All the children identified with the main character, but only one of the children was on his “side”, thought he or she was the most important character and was right when there were conflicts with adults (Trousdale & Everett, 1994). Although the other two children identified with the main character, they thought the adults were the most important characters, and cited many flaws in the child such as selfishness, bad, or naughty. They justified the parents’ actions, even though they thought maybe they too were a lot like the child character.

When students were asked to retell the story, deletions or additions were almost all based on their life experience, and not from misunderstanding the story (Trousdale & Everett, 1994). For example, one student was not familiar with what Crackerjacks were, but was familiar with the Cracker Barrel store. Instead of saying the children got prizes from a Crackerjack box in the story, she said they went to the Cracker Barrel store and got prizes out of the machines there when she retold it. Not only did she replace Crackerjack with Cracker Barrel, but she also changed the surrounding details so it would make sense. In another instance, students added characters to the story to make them match their own family circumstances, for example saying one of the characters had two bothersome sisters (like herself), or saying a cousin and uncle had come to the birthday party (the student had close extended family relationships, especially with her cousin and uncle). This shows that students are always going to interpret a story with their own experiences.

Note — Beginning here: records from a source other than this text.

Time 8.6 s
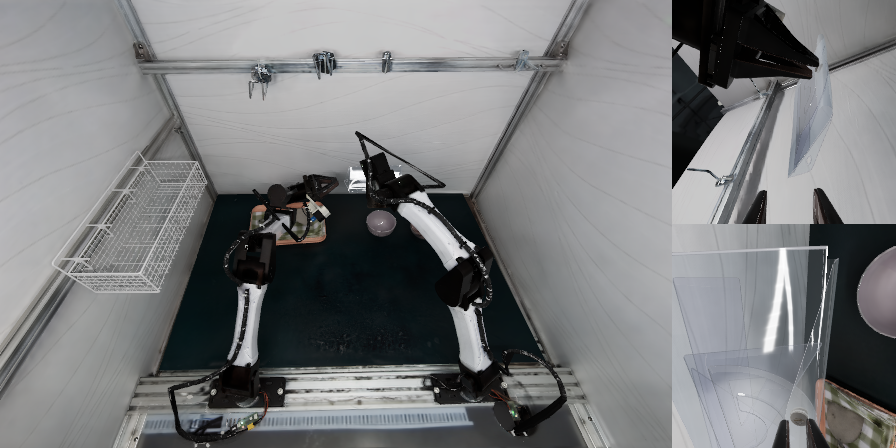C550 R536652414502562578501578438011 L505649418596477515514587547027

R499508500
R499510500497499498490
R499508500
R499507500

Subjects also analyzed the stories based on their own cultural lenses (Trousdale & Everett, 1994). The student who wanted to become a teacher evaluated each books usefulness for that purpose, and the student who wanted to write plays discussed each book in terms of how it could be used in that sense.

These children used their lives and goals as a reference for their understanding and enjoyment of the texts (Trousdale & Everett, 1994). The conclusion of the authors is that it may be important to include literature that includes an emphasis on extended family when working with children of the African American community. Also it seems important to encourage students to use their own life experience to understand and interpret stories, as this may bring about a better understanding of the writing.

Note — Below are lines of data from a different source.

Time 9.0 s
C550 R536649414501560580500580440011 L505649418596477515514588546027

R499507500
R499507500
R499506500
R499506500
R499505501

In critiquing this study, the reader must focus on its credibility and transferability. How the children were selected was not shared, and the children that were chosen did not represent a cross section of the community they lived in, rather in a location with high illiteracy and unemployment, children were chosen whose families were employed and who encouraged literacy activities. The findings then could not be transferred to the rest of the community. It is not a good representation of the students she would be working with, and so I would need justification as to why this sample was chosen. If they were not students of the researcher, how did she find them? If she found them, say, at the library, then this would not be a bias free sample. Perhaps the goal here was to create a sample where culture would be the only factor, and not reading ability, but then that needs to be stated. And since the problem in the community was the illiteracy, working with the comprehension of students who do not have the family support may be more important to research than how to help the students who already do have the family support.